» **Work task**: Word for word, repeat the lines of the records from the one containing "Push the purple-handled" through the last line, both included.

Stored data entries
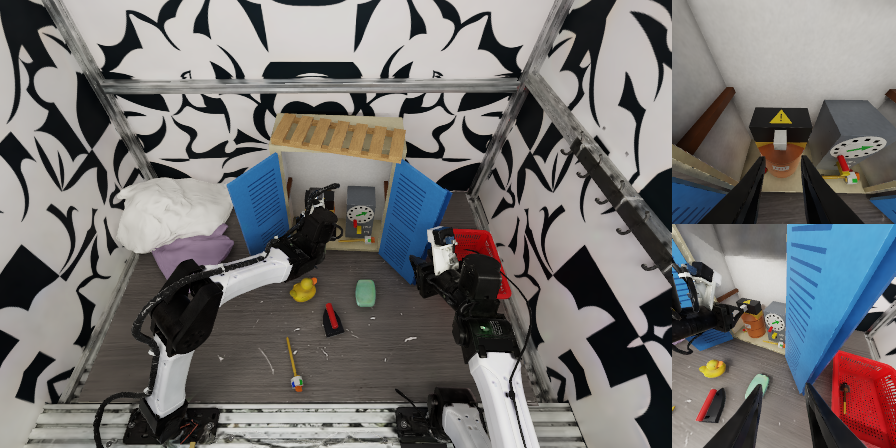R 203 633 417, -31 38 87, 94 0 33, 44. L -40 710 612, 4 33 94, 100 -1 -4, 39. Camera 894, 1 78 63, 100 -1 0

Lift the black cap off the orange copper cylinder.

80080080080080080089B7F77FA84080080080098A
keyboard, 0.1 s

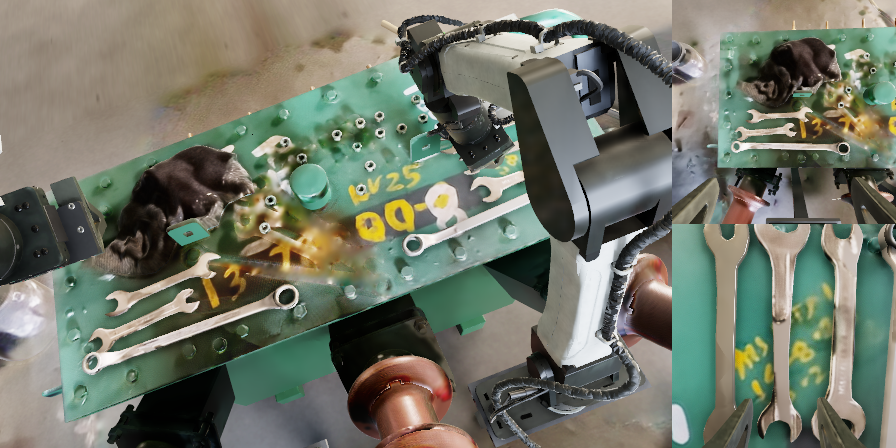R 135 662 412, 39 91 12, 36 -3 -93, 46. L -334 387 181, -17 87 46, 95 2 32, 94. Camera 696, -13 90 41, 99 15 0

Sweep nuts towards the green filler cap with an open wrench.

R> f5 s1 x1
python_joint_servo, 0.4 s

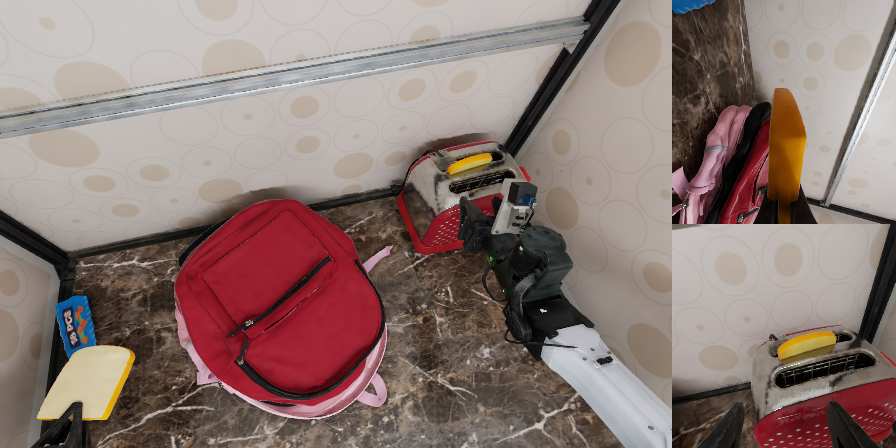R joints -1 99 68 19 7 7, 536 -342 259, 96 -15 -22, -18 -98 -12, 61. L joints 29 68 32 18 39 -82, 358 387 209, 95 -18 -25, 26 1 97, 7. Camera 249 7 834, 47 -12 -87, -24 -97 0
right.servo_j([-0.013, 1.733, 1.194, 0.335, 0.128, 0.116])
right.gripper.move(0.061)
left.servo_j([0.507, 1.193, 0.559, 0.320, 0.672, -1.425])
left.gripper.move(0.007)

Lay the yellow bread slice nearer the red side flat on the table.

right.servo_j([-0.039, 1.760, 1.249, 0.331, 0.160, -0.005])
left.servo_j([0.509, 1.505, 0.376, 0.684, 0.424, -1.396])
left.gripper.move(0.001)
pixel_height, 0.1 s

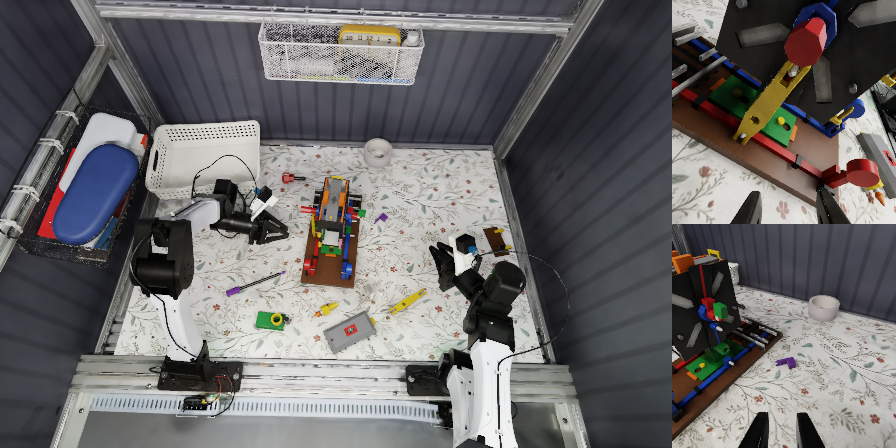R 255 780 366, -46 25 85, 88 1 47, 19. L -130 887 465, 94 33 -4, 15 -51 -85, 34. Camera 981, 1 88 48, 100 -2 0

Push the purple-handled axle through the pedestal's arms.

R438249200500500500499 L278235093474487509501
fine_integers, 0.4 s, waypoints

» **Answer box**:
Push the purple-handled axle through the pedestal's arms.

R438249200500500500499 L278235093474487509501
fine_integers, 0.4 s, waypoints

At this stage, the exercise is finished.